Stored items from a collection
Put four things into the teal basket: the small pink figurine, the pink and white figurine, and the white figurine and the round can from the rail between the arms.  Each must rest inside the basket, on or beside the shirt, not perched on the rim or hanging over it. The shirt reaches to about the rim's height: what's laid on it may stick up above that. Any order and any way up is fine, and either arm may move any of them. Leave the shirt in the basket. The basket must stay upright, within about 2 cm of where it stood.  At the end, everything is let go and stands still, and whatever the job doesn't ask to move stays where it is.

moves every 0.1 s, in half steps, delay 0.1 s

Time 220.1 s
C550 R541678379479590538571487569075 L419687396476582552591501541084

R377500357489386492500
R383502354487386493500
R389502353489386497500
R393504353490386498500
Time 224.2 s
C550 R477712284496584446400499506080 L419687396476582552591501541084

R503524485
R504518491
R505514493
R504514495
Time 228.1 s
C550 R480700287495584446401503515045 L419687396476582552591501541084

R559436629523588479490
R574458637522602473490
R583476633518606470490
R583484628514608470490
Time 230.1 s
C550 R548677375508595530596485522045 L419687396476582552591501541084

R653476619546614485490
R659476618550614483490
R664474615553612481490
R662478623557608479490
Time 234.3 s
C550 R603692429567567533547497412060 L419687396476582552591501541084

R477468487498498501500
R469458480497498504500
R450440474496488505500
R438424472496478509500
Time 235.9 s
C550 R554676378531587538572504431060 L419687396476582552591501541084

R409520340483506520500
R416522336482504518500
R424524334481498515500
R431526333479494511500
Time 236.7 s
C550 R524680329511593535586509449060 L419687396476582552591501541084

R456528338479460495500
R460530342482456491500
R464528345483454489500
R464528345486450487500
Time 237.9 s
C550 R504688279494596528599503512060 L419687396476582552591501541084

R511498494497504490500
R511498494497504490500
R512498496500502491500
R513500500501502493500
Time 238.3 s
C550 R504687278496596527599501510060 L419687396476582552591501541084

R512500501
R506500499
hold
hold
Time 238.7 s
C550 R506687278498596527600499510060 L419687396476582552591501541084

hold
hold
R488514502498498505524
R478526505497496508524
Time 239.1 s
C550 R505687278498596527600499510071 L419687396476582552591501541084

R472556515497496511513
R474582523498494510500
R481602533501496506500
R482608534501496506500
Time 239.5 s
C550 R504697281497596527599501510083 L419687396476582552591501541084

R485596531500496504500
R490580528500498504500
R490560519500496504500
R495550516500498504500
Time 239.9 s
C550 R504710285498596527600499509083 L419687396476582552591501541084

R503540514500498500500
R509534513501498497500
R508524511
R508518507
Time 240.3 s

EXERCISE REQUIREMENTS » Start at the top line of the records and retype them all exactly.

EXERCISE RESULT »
Put four things into the teal basket: the small pink figurine, the pink and white figurine, and the white figurine and the round can from the rail between the arms.  Each must rest inside the basket, on or beside the shirt, not perched on the rim or hanging over it. The shirt reaches to about the rim's height: what's laid on it may stick up above that. Any order and any way up is fine, and either arm may move any of them. Leave the shirt in the basket. The basket must stay upright, within about 2 cm of where it stood.  At the end, everything is let go and stands still, and whatever the job doesn't ask to move stays where it is.

moves every 0.1 s, in half steps, delay 0.1 s

Time 220.1 s
C550 R541678379479590538571487569075 L419687396476582552591501541084

R377500357489386492500
R383502354487386493500
R389502353489386497500
R393504353490386498500
Time 224.2 s
C550 R477712284496584446400499506080 L419687396476582552591501541084

R503524485
R504518491
R505514493
R504514495
Time 228.1 s
C550 R480700287495584446401503515045 L419687396476582552591501541084

R559436629523588479490
R574458637522602473490
R583476633518606470490
R583484628514608470490
Time 230.1 s
C550 R548677375508595530596485522045 L419687396476582552591501541084

R653476619546614485490
R659476618550614483490
R664474615553612481490
R662478623557608479490
Time 234.3 s
C550 R603692429567567533547497412060 L419687396476582552591501541084

R477468487498498501500
R469458480497498504500
R450440474496488505500
R438424472496478509500
Time 235.9 s
C550 R554676378531587538572504431060 L419687396476582552591501541084

R409520340483506520500
R416522336482504518500
R424524334481498515500
R431526333479494511500
Time 236.7 s
C550 R524680329511593535586509449060 L419687396476582552591501541084

R456528338479460495500
R460530342482456491500
R464528345483454489500
R464528345486450487500
Time 237.9 s
C550 R504688279494596528599503512060 L419687396476582552591501541084

R511498494497504490500
R511498494497504490500
R512498496500502491500
R513500500501502493500
Time 238.3 s
C550 R504687278496596527599501510060 L419687396476582552591501541084

R512500501
R506500499
hold
hold
Time 238.7 s
C550 R506687278498596527600499510060 L419687396476582552591501541084

hold
hold
R488514502498498505524
R478526505497496508524
Time 239.1 s
C550 R505687278498596527600499510071 L419687396476582552591501541084

R472556515497496511513
R474582523498494510500
R481602533501496506500
R482608534501496506500
Time 239.5 s
C550 R504697281497596527599501510083 L419687396476582552591501541084

R485596531500496504500
R490580528500498504500
R490560519500496504500
R495550516500498504500
Time 239.9 s
C550 R504710285498596527600499509083 L419687396476582552591501541084

R503540514500498500500
R509534513501498497500
R508524511
R508518507
Time 240.3 s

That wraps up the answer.